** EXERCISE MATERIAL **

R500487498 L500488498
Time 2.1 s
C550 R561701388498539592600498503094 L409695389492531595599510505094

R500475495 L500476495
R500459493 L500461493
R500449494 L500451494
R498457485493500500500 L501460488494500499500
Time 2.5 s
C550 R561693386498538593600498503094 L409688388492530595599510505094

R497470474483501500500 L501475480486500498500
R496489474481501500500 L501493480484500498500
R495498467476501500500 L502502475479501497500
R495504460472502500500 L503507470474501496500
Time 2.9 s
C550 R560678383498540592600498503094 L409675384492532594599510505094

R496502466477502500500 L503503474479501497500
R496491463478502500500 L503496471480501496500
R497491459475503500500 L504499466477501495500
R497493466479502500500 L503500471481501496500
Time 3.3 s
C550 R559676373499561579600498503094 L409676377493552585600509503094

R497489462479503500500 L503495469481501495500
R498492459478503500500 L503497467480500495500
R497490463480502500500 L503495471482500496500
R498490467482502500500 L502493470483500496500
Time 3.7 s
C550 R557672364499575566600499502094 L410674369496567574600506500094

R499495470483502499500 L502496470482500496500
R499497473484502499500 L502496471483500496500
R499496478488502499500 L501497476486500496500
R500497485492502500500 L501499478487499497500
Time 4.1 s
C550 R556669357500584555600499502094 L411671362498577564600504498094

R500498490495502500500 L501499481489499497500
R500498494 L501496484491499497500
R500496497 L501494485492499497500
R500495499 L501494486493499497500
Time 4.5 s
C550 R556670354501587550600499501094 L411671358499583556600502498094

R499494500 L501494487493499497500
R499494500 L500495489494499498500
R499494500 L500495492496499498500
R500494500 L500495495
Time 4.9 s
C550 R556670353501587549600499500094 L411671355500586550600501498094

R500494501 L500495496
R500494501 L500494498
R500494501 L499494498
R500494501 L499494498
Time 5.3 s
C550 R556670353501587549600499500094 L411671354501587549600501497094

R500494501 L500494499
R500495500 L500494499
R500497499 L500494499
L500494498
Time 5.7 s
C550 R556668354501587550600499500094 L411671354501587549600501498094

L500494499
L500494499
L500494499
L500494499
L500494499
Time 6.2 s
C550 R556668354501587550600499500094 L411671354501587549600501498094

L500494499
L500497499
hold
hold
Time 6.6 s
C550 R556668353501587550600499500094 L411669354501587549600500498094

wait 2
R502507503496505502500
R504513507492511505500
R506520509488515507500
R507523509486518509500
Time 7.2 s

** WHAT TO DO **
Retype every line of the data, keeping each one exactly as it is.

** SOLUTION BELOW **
R500487498 L500488498
Time 2.1 s
C550 R561701388498539592600498503094 L409695389492531595599510505094

R500475495 L500476495
R500459493 L500461493
R500449494 L500451494
R498457485493500500500 L501460488494500499500
Time 2.5 s
C550 R561693386498538593600498503094 L409688388492530595599510505094

R497470474483501500500 L501475480486500498500
R496489474481501500500 L501493480484500498500
R495498467476501500500 L502502475479501497500
R495504460472502500500 L503507470474501496500
Time 2.9 s
C550 R560678383498540592600498503094 L409675384492532594599510505094

R496502466477502500500 L503503474479501497500
R496491463478502500500 L503496471480501496500
R497491459475503500500 L504499466477501495500
R497493466479502500500 L503500471481501496500
Time 3.3 s
C550 R559676373499561579600498503094 L409676377493552585600509503094

R497489462479503500500 L503495469481501495500
R498492459478503500500 L503497467480500495500
R497490463480502500500 L503495471482500496500
R498490467482502500500 L502493470483500496500
Time 3.7 s
C550 R557672364499575566600499502094 L410674369496567574600506500094

R499495470483502499500 L502496470482500496500
R499497473484502499500 L502496471483500496500
R499496478488502499500 L501497476486500496500
R500497485492502500500 L501499478487499497500
Time 4.1 s
C550 R556669357500584555600499502094 L411671362498577564600504498094

R500498490495502500500 L501499481489499497500
R500498494 L501496484491499497500
R500496497 L501494485492499497500
R500495499 L501494486493499497500
Time 4.5 s
C550 R556670354501587550600499501094 L411671358499583556600502498094

R499494500 L501494487493499497500
R499494500 L500495489494499498500
R499494500 L500495492496499498500
R500494500 L500495495
Time 4.9 s
C550 R556670353501587549600499500094 L411671355500586550600501498094

R500494501 L500495496
R500494501 L500494498
R500494501 L499494498
R500494501 L499494498
Time 5.3 s
C550 R556670353501587549600499500094 L411671354501587549600501497094

R500494501 L500494499
R500495500 L500494499
R500497499 L500494499
L500494498
Time 5.7 s
C550 R556668354501587550600499500094 L411671354501587549600501498094

L500494499
L500494499
L500494499
L500494499
L500494499
Time 6.2 s
C550 R556668354501587550600499500094 L411671354501587549600501498094

L500494499
L500497499
hold
hold
Time 6.6 s
C550 R556668353501587550600499500094 L411669354501587549600500498094

wait 2
R502507503496505502500
R504513507492511505500
R506520509488515507500
R507523509486518509500
Time 7.2 s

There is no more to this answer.